Designing a Scalable Twitter System Architecture: Requirements, Service Overview, and Detailed Microservice Design

Twitter is a global social networking service; when asked to design its system in an interview, candidates should propose a microservice‑based distributed architecture rather than a monolithic design.

Functional requirements

Users can post or share new tweets (max 140 characters).

Users can delete tweets but cannot edit them.

Users can like tweets.

Users can follow or unfollow other users, affecting their timeline.

Two types of timelines are generated: a personal timeline and a home timeline showing followed users' tweets.

Keyword‑based tweet search.

Account creation and deletion (using an external identity service).

Support for text‑only tweets in this design.

Analytics/monitoring services to assess load, health, and provide recommendations.

Non‑functional requirements

High availability so users never notice downtime.

Timeline generation must complete within 0.5 seconds.

Eventual consistency is acceptable; a keyword database can be used for search.

Scalability to handle growing users and tweets.

Persistent storage of user data.

Estimated traffic calculations:

Average daily active requests: 150M × 60 / 86400 ≈ 100k req/s.

Peak concurrent users ≈ 300k.

Maximum three‑month peak ≈ 600k.

Read QPS ≈ 300k, Write QPS ≈ 5k.

Service overview

Tweet Service

User Timeline Service

Fan‑out Service

Home Timeline Service

Social Graph Service

Search Service

Each microservice consists of an application server, distributed cache, and a backend database (or NoSQL store for media).
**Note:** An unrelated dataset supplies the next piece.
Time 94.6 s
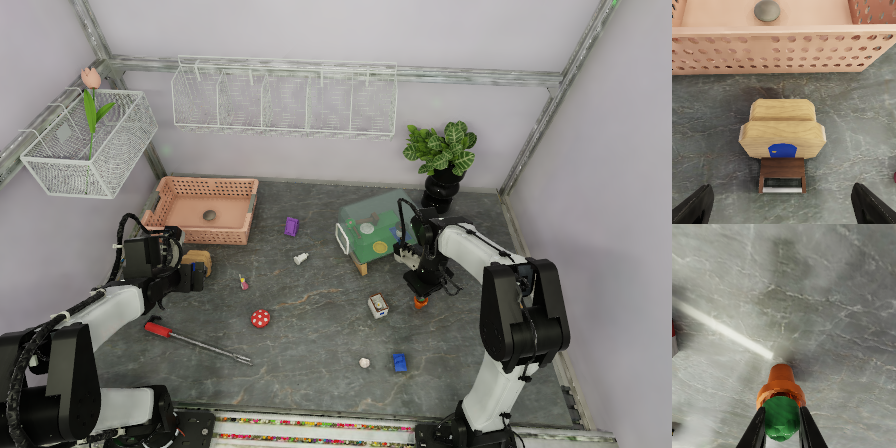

The Tweet Service receives posts, generates a unique tweet ID (e.g., UUID), stores the tweet in a distributed cache and the tweet table, and forwards it to other services.

The User Timeline Service returns a user's own tweets in reverse chronological order, using a list of tweet IDs stored in memory; it does not directly query a database.

The Fan‑out Service asynchronously distributes new tweets to followers' timelines, the search index, and other components via distributed queues, ensuring eventual consistency.

The Home Timeline Service merges tweets from followed users, applying weighting and pruning when the number exceeds a configurable limit K (default 1000).

The Social Graph Service implements the Following API, tracking follow relationships in a dedicated table and handling asynchronous updates when users follow or unfollow.

The Search Service ingests tweets, performs stemming, builds a reverse index, and serves keyword queries through a Blender component.

Database schema highlights include Users , Tweet , and Favorite_tweet tables, with sharding strategies based on user ID, tweet ID, or both to achieve scalability.

Scalability design uses partitioned and replicated caches/databases, with O(1) insertion into timelines and configurable retention policies.

Overall, the architecture demonstrates how to decompose Twitter into independent, horizontally scalable microservices while meeting latency, availability, and consistency goals.